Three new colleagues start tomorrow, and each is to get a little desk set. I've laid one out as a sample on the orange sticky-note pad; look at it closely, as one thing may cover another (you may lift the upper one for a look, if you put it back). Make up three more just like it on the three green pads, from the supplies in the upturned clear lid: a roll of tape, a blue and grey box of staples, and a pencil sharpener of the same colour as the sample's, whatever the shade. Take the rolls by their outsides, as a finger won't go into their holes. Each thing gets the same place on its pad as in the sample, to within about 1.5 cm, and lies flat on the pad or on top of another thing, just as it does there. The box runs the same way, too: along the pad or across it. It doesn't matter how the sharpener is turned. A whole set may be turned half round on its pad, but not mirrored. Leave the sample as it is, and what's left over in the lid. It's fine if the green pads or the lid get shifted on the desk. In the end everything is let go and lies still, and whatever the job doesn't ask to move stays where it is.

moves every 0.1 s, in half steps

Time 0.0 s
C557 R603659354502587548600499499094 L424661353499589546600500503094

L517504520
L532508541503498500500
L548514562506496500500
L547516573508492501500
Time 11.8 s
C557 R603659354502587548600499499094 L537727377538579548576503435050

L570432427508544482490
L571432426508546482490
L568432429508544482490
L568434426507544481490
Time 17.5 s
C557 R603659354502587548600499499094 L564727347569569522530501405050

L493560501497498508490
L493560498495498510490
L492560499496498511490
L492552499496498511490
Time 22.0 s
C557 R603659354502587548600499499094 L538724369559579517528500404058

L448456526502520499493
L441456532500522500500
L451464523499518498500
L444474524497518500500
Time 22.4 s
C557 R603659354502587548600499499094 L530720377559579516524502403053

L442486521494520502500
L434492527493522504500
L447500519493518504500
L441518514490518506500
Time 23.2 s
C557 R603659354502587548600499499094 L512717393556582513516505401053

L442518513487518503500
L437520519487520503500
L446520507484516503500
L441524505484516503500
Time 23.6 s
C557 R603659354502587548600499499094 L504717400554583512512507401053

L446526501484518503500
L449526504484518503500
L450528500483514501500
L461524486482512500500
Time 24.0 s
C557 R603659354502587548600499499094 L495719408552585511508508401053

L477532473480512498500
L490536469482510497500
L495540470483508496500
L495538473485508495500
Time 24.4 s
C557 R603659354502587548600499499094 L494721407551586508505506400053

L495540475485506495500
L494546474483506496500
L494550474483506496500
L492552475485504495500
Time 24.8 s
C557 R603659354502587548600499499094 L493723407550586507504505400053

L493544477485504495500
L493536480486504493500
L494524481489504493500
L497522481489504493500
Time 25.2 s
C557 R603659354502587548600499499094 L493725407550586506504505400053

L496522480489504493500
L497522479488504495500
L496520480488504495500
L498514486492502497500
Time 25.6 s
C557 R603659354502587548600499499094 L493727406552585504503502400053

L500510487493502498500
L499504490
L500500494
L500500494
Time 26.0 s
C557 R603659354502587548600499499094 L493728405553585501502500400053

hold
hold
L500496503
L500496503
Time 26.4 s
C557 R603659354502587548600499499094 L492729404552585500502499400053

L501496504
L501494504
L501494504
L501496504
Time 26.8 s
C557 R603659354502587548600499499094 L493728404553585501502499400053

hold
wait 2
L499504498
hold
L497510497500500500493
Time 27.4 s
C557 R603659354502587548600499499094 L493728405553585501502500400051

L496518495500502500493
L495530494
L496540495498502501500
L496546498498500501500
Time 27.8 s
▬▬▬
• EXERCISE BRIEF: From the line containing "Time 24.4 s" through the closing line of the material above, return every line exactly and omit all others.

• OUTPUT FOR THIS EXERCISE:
Time 24.4 s
C557 R603659354502587548600499499094 L494721407551586508505506400053

L495540475485506495500
L494546474483506496500
L494550474483506496500
L492552475485504495500
Time 24.8 s
C557 R603659354502587548600499499094 L493723407550586507504505400053

L493544477485504495500
L493536480486504493500
L494524481489504493500
L497522481489504493500
Time 25.2 s
C557 R603659354502587548600499499094 L493725407550586506504505400053

L496522480489504493500
L497522479488504495500
L496520480488504495500
L498514486492502497500
Time 25.6 s
C557 R603659354502587548600499499094 L493727406552585504503502400053

L500510487493502498500
L499504490
L500500494
L500500494
Time 26.0 s
C557 R603659354502587548600499499094 L493728405553585501502500400053

hold
hold
L500496503
L500496503
Time 26.4 s
C557 R603659354502587548600499499094 L492729404552585500502499400053

L501496504
L501494504
L501494504
L501496504
Time 26.8 s
C557 R603659354502587548600499499094 L493728404553585501502499400053

hold
wait 2
L499504498
hold
L497510497500500500493
Time 27.4 s
C557 R603659354502587548600499499094 L493728405553585501502500400051

L496518495500502500493
L495530494
L496540495498502501500
L496546498498500501500
Time 27.8 s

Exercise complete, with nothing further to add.